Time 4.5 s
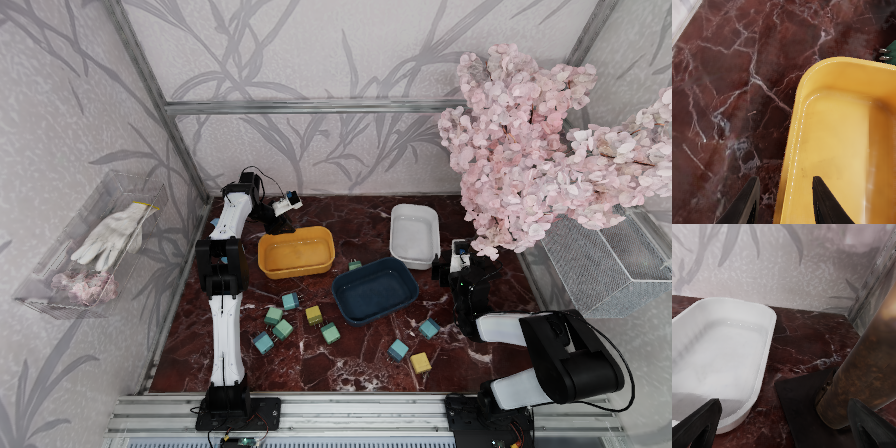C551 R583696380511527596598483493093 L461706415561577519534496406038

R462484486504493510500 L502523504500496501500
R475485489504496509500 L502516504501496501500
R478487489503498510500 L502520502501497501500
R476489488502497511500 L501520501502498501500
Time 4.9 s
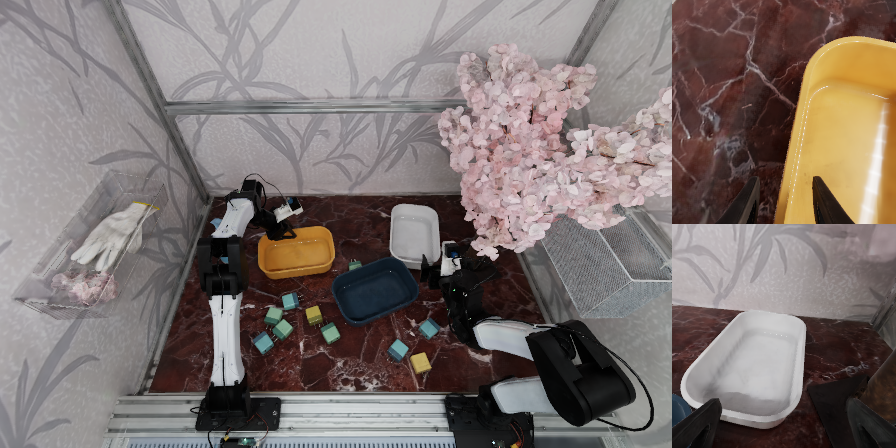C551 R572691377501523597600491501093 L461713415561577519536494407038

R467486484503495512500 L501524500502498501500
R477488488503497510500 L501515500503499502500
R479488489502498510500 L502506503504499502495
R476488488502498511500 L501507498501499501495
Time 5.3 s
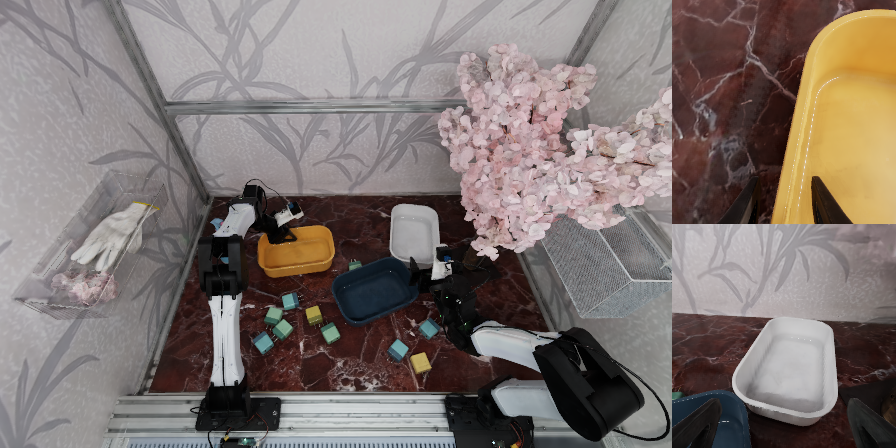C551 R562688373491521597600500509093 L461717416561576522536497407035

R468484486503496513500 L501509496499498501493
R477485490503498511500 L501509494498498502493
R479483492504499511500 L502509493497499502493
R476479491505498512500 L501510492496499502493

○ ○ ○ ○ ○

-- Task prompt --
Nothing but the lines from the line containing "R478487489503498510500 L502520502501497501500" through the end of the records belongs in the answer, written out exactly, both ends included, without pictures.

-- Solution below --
R478487489503498510500 L502520502501497501500
R476489488502497511500 L501520501502498501500
Time 4.9 s
C551 R572691377501523597600491501093 L461713415561577519536494407038

R467486484503495512500 L501524500502498501500
R477488488503497510500 L501515500503499502500
R479488489502498510500 L502506503504499502495
R476488488502498511500 L501507498501499501495
Time 5.3 s
C551 R562688373491521597600500509093 L461717416561576522536497407035

R468484486503496513500 L501509496499498501493
R477485490503498511500 L501509494498498502493
R479483492504499511500 L502509493497499502493
R476479491505498512500 L501510492496499502493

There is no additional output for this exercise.